I am on a dedicated server with Intel Xeon D D-1520 4/8t 2,2 / 2,6 GHz, 32 GB of RAM DDR4 ECC 2133 MHz, and 2 x480GB of SSD SOFT. The problem I am encountering is that MySQL eats up all of my CPU power and slows down everything else. My server pilot says my total CPU usage is 92% right now, and these are the active processes.


As you can see, I have a lot of RAM left to be used, but nearly any CPU. This is my MySQL config my.cnf

port        = 3306
socket      = /var/run/mysqld/mysqld.sock

socket      = /var/run/mysqld/mysqld.sock
nice        = 0


user        = mysql
pid-file    = /var/run/mysqld/mysqld.pid
socket      = /var/run/mysqld/mysqld.sock
port        = 3306
basedir     = /usr
datadir     = /var/lib/mysql
tmpdir      = /tmp
lc-messages-dir = /usr/share/mysql

bind-address        =

key_buffer      = 16M
max_allowed_packet  = 16M
thread_stack        = 192K
thread_cache_size       = 8
myisam-recover         = BACKUP
query_cache_type = 1
query_cache_size = 256M
query_cache_limit = 2M

log_error = /var/log/mysql/error.log

expire_logs_days    = 10
max_binlog_size         = 100M
#binlog_do_db       = include_database_name
#binlog_ignore_db   = include_database_name  

max_allowed_packet  = 16M

#no-auto-rehash # faster start of mysql but no tab completition

key_buffer      = 16M

!includedir /etc/mysql/conf.d/

my mysql_innodb.cnf only has this entry

innodb_file_per_table = 1

Now, is there anything I can do to optimize my situation?

I am completely new to managing my own server, but I figured I have to start sometime somewhere somehow. So I would sincerely appreciate any recommendation or advice.


  • @chrisPalmer...How many current connections open/how many threads? what is your innodb_buffer pool size? what kind of queries are running and how long? Are any of the queries un-optimized, using filesort, temp table, etc...?
    – BK435
    Dec 7, 2015 at 19:32
  • @BK435 earlier I killed every background process that had any MySQL queries. So right now, there are no connections, but the MySQL is still using about 30-40% of the CPU - for no queries. My innodb_buffer pool size is 134217728. No, the queries are all simple "select name from table where test=1" and normal insert queries. There are three connections and it says in the state column "Copying to tmp table".
    – Chris Palmer Breuer
    Dec 7, 2015 at 23:44
  • so your saying current cpu usage is above in the 30% range and mysql is doing nothing?
    – BK435
    Dec 8, 2015 at 0:47
  • that's right. I can restart mysql and it will go back up to the 30% range.

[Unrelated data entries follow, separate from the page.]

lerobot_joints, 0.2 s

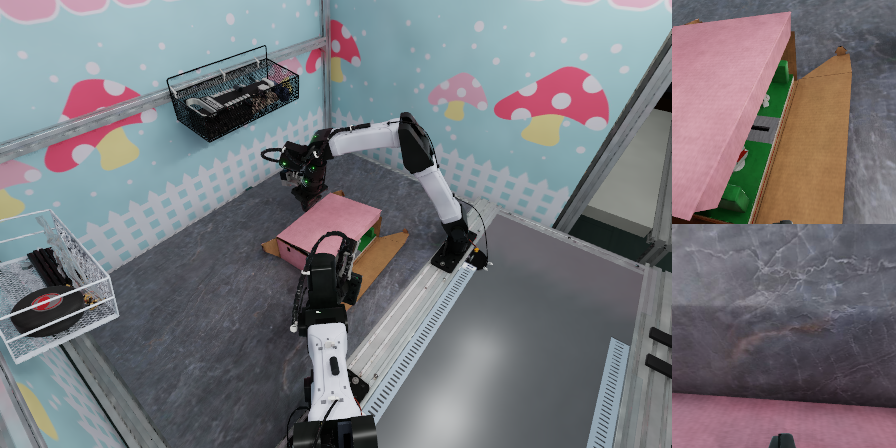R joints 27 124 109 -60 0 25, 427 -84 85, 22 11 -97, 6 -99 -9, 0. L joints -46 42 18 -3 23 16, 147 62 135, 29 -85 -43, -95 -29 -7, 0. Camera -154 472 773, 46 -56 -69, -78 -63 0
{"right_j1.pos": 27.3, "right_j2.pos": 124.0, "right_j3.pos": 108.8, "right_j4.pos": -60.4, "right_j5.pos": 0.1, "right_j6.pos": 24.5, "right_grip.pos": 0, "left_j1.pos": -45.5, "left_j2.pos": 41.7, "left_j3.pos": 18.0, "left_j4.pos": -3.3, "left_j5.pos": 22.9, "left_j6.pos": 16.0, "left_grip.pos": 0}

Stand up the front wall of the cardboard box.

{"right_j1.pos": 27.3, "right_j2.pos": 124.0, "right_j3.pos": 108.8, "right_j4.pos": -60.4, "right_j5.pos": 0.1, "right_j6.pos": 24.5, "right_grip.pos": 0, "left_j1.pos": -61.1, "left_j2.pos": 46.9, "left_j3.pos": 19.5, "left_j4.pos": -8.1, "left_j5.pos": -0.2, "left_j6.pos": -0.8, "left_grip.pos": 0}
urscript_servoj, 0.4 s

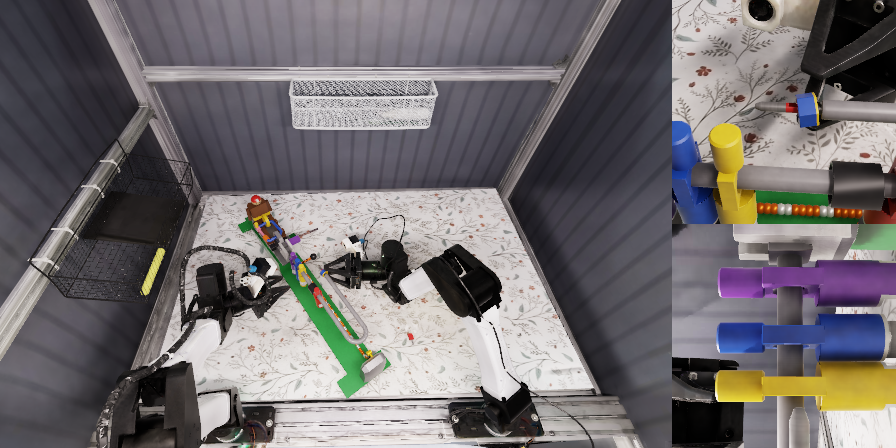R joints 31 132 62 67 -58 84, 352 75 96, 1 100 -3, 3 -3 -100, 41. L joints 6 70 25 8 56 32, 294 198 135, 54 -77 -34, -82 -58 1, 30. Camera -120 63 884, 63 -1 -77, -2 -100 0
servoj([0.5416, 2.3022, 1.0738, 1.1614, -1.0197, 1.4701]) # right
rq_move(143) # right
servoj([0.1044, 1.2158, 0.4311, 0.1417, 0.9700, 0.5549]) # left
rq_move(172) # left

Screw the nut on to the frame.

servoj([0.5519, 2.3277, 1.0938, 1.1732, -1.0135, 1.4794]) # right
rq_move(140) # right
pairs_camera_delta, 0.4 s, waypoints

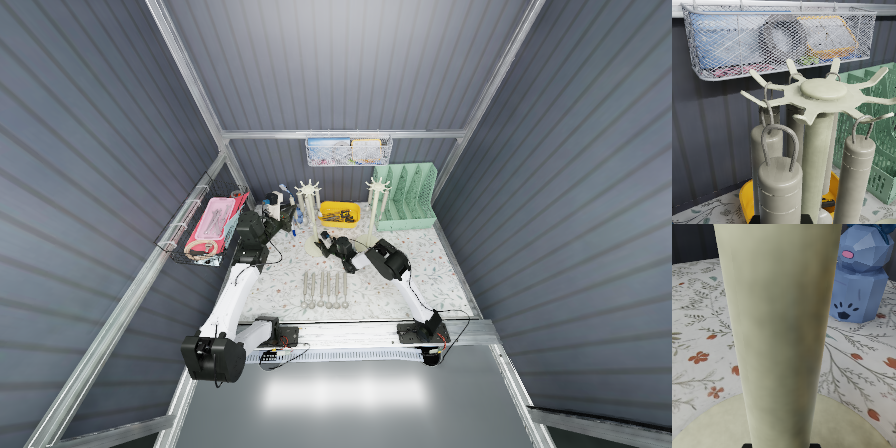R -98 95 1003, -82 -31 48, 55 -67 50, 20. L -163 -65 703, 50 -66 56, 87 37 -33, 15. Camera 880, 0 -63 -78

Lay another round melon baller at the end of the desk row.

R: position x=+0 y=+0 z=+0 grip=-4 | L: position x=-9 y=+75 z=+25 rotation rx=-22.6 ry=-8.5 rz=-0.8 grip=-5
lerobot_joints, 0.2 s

The only thing it shows is when I SHOW PROCESSLIST it shows three connections and it says in the "state"-column "Copying to tmp table".
    – Chris Palmer Breuer
    Dec 8, 2015 at 0:52
  • 1
    High CPU almost always indicates an inefficient SELECT. Do SHOW PROCESSLIST to find it, then let's see it. Also provide SHOW CREATE TABLE; the solution may be as simple as adding a composite index.
    – Rick James
    Dec 11, 2015 at 23:58

1 Answer 1


Verify that you tables are using the InnoDB engine and not the MyISAM or ARIA engine. Concurrent writes on non InnoDB tables can cause huge CPU spikes from attempts to get full table locks.

  • I believe that locks are implemented a bit more efficiently than just busy waiting.
    – jkavalik
    Apr 27, 2016 at 5:51
  • ARIA 2.0 (next version) goals row level locking, right now it is just table level locks. So like of current writes to the same rows will certainly cause CPU spikes.